Add remark on multithreading/multiple GPU limitations that FourierFlows.jl imposes
navidcy opened this issue · 4 comments
We should add a remark in the README and in the Docs on this.
[This was mentioned by @ranocha's in their review remarks.]
Regarding multiple GPUs, probably calling a Problem
constructor with dev=GPU()
forced CUDA.jl to use device=0...(?)
E.g., when I asked for 3 GPUs on the HPC I got:
On a machine with 3
julia> prob = SingleLayerQG.Problem(GPU(); nx=n, ny=n+2, Lx=L, β=β, μ=μ, dt=dt, stepper=stepper)
Problem
├─────────── grid: grid (on GPU)
├───── parameters: params
├────── variables: vars
├─── state vector: sol
├─────── equation: eqn
├────────── clock: clock
└──── timestepper: FilteredRK4TimeStepper
shell> nvidia-smi
Tue Mar 9 15:20:01 2021
+-----------------------------------------------------------------------------+
| NVIDIA-SMI 450.80.02 Driver Version: 450.80.02 CUDA Version: 11.0 |
|-------------------------------+----------------------+----------------------+
| GPU Name Persistence-M| Bus-Id Disp.A | Volatile Uncorr. ECC |
| Fan Temp Perf Pwr:Usage/Cap| Memory-Usage | GPU-Util Compute M. |
| | | MIG M. |
|===============================+======================+======================|
| 0 Tesla V100-SXM2... On | 00000000:3D:00.0 Off | 0 |
| N/A 35C P0 57W / 300W | 410MiB / 32510MiB | 0% Default |
| | | N/A |
+-------------------------------+----------------------+----------------------+
| 1 Tesla V100-SXM2... On | 00000000:3E:00.0 Off | 0 |
| N/A 33C P0 41W / 300W | 3MiB / 32510MiB | 0% Default |
| | | N/A |
+-------------------------------+----------------------+----------------------+
| 2 Tesla V100-SXM2... On | 00000000:B2:00.0 Off | 0 |
| N/A 35C P0 42W / 300W | 3MiB / 32510MiB | 0% Default |
| | | N/A |
+-------------------------------+----------------------+----------------------+
+-----------------------------------------------------------------------------+
| Processes: |
| GPU GI CI PID Type Process name GPU Memory |
| ID ID Usage |
|=============================================================================|
| 0 N/A N/A 12191 C ...ta/v45/nc3020/julia/julia 407MiB |
+-----------------------------------------------------------------------------+
julia>
I think CUDA.jl
may pick this GPU by default. I think the best solution is to link to CUDA.jl
documentation for choosing a device. Users are also able to do fancier things, like run two problems side by side on different GPUs (some explanation is provided in the CUDA.jl docs for this).
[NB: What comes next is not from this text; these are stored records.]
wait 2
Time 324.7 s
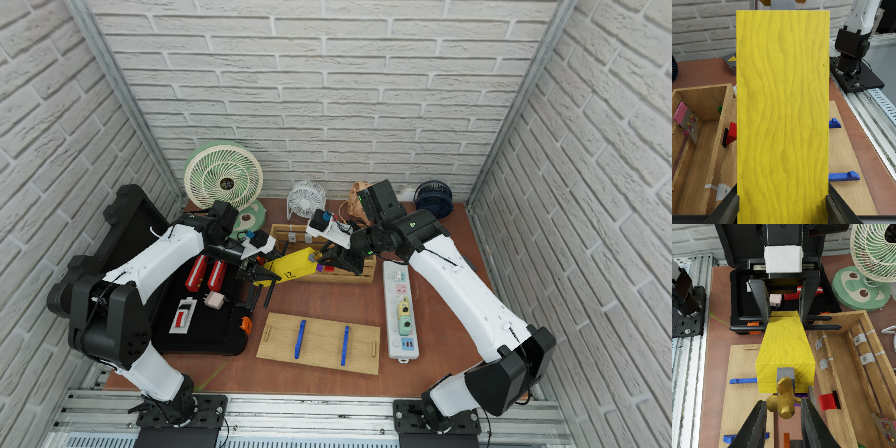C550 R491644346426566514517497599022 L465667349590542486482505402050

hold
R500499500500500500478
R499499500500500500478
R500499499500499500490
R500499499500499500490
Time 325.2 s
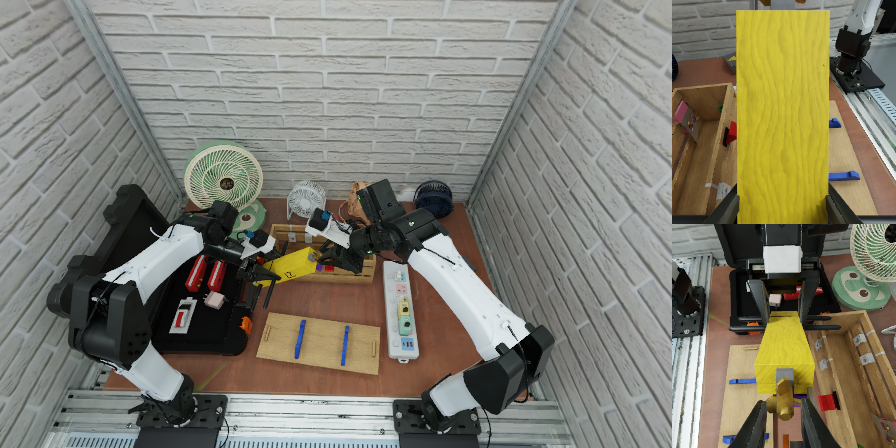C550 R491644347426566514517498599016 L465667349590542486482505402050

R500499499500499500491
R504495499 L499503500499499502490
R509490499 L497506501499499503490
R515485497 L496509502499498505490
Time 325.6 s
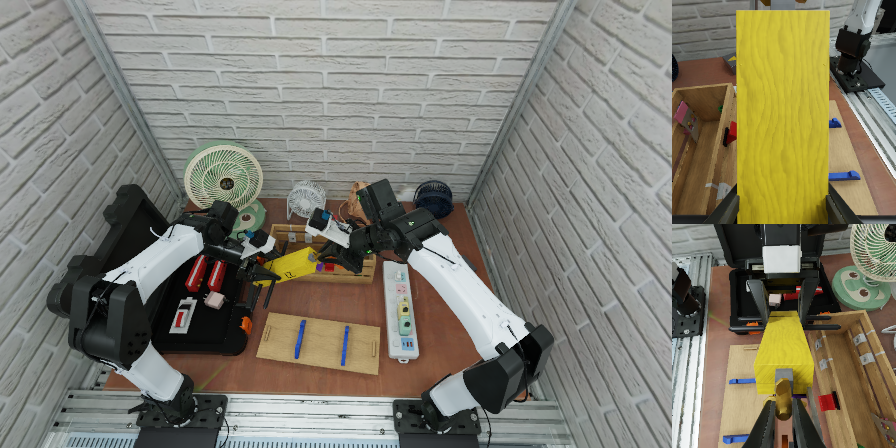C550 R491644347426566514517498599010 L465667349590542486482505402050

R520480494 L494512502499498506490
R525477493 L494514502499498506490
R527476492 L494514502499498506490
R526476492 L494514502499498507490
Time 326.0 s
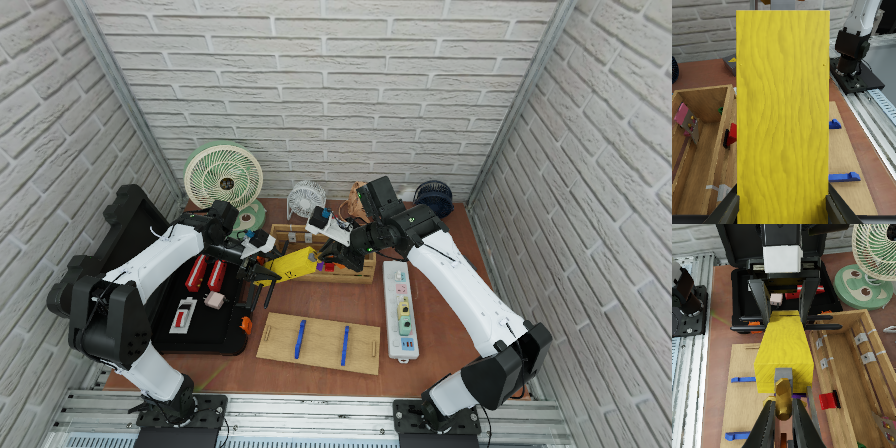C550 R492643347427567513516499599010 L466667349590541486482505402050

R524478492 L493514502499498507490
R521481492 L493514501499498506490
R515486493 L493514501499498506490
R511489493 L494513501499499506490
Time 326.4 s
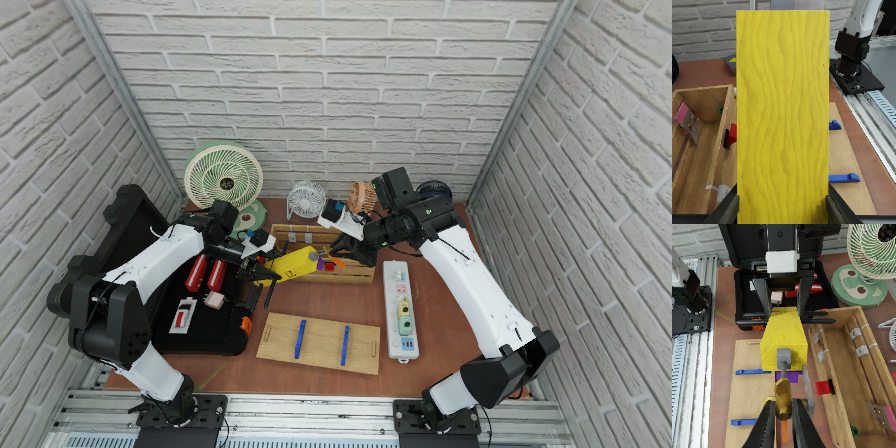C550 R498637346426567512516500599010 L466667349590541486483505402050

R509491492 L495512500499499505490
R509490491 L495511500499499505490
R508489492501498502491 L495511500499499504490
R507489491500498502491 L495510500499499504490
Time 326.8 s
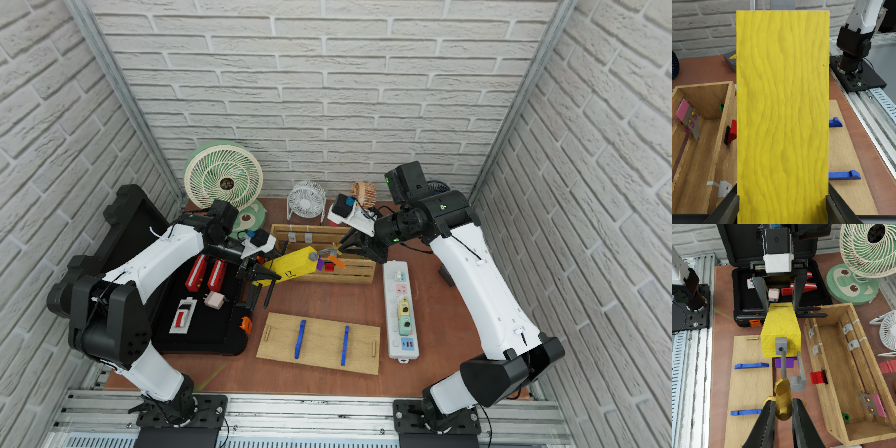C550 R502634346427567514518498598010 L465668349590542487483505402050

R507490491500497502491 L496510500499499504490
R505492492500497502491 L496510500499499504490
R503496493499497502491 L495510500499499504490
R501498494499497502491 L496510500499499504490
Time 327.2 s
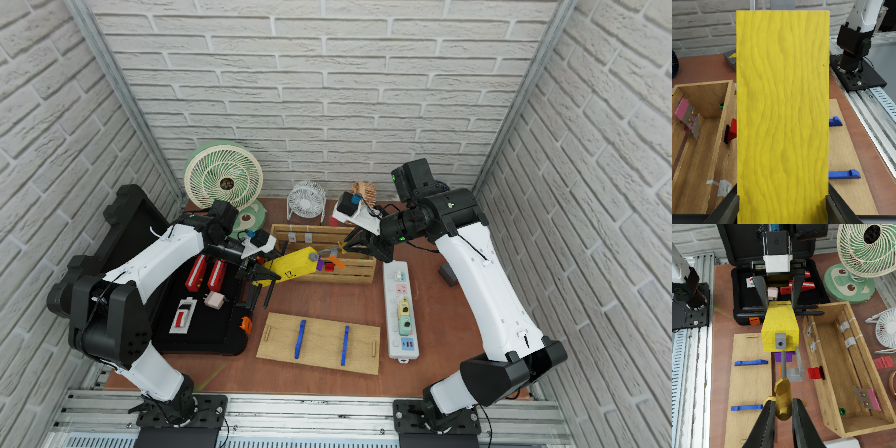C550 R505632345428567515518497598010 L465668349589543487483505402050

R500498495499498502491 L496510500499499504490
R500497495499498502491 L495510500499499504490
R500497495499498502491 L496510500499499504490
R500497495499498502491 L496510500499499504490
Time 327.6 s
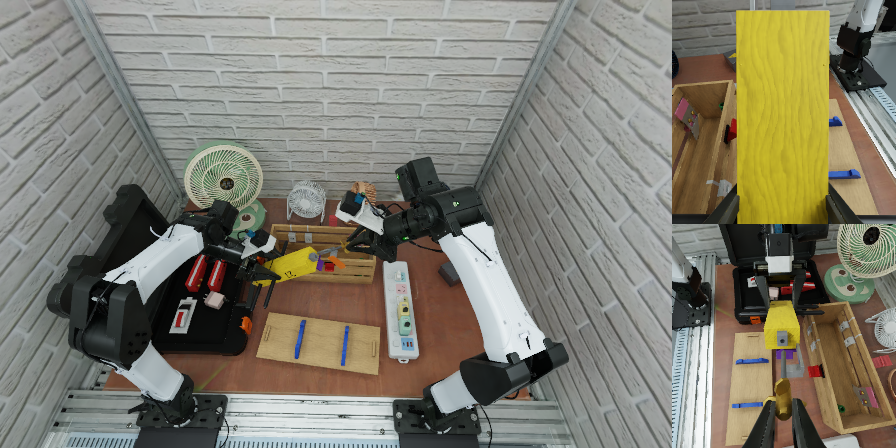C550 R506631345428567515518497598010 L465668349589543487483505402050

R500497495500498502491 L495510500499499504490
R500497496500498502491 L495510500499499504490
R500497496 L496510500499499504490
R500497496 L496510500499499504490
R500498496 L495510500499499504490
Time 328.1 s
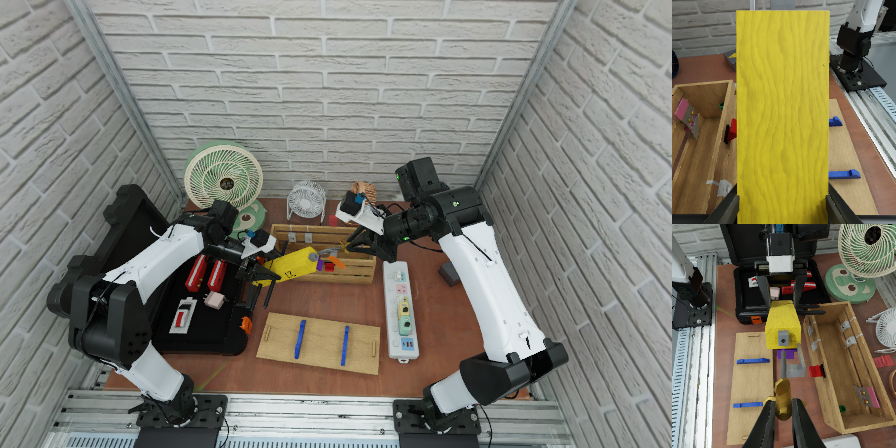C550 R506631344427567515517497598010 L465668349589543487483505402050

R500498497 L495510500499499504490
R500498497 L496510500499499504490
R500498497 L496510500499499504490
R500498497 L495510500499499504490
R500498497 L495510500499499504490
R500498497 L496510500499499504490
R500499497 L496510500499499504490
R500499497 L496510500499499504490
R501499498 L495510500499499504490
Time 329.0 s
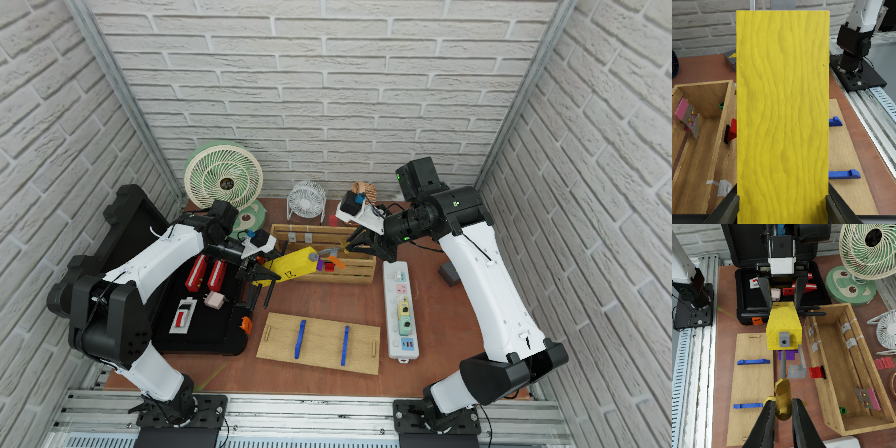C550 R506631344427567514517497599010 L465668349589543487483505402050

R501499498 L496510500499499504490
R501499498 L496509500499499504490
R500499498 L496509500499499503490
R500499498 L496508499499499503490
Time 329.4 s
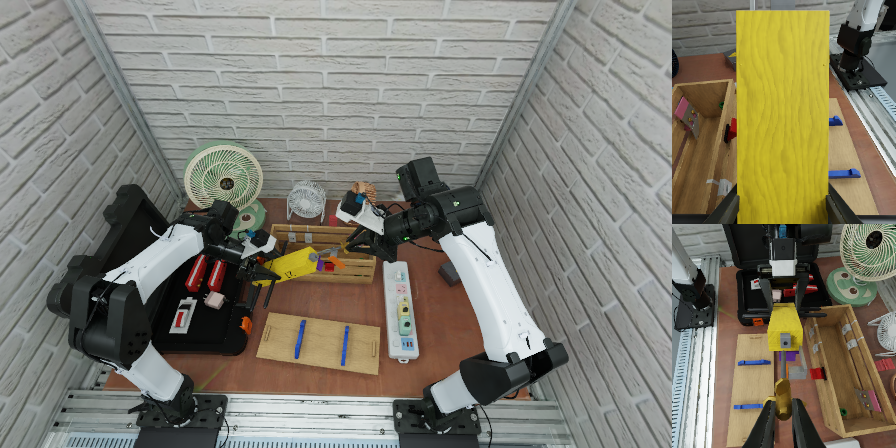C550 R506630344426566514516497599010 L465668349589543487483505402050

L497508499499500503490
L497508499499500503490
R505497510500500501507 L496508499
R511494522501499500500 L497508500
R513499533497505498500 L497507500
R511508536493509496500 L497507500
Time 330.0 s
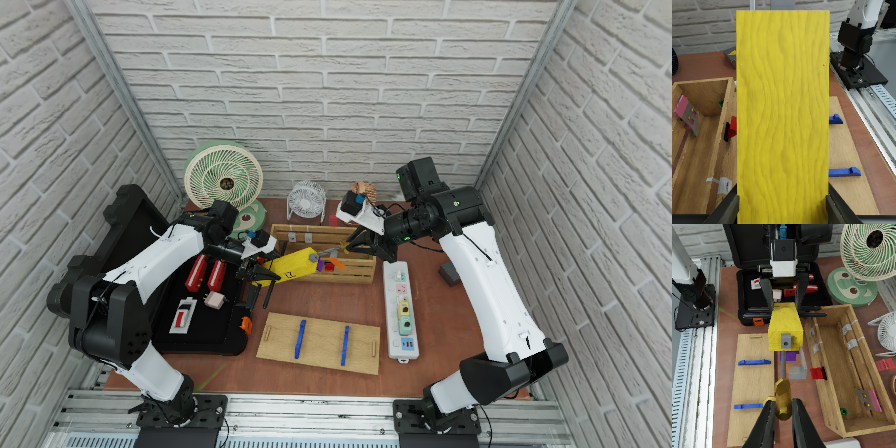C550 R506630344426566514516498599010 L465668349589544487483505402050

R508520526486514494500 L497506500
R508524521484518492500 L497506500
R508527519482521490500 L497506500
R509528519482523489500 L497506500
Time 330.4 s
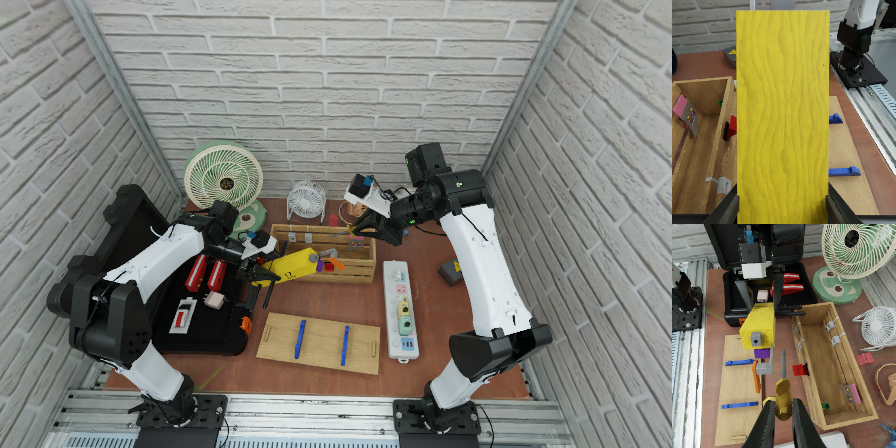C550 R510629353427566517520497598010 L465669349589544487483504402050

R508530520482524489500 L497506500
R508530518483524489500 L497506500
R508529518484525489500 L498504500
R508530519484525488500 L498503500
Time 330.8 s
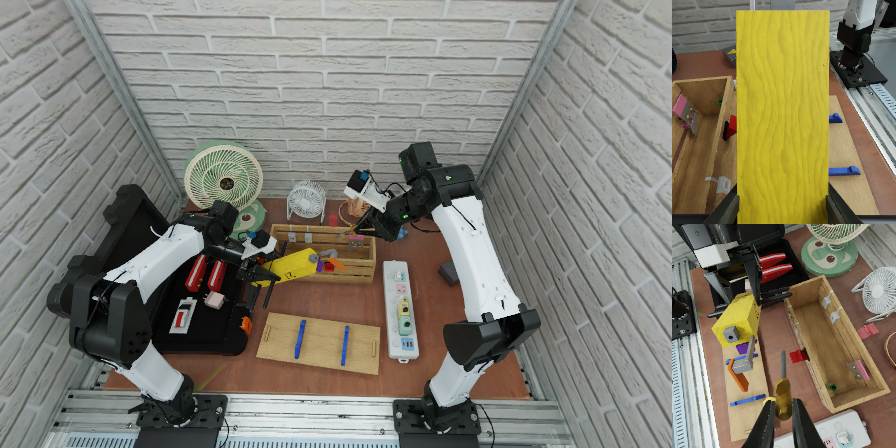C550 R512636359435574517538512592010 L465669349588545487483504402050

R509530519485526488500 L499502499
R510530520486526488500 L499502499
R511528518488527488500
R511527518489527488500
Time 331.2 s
Could you point to this explanation and I’ll add a not in our docs.
Here's some references:
- Blog post on JuliaGPU about device-selection features added in CUDA 1.3. This is just a blog post so the syntax could go out of date.
- Page in JuliaGPU docs about multi-GPU programming. This page is oriented towards people who want to use more than one GPU (not just select one of many).
- Documentation of
CUDA.device
.device!
is adjacent. I don't see the functiondevices
however.
Often the most straightforward approach to using mulitple GPUs is to launch the same script but with different CUDA_VISIBLE_DEVICES
parameters. This approach is outside julia.
$ CUDA_VISIBLE_DEVICES=0 julia --project cool_script.jl
This launches julia but with only one device visible (device "0" from the output of nvidia-smi
). This environment variable is described in nvidia's CUDA documentation:
https://developer.nvidia.com/blog/cuda-pro-tip-control-gpu-visibility-cuda_visible_devices/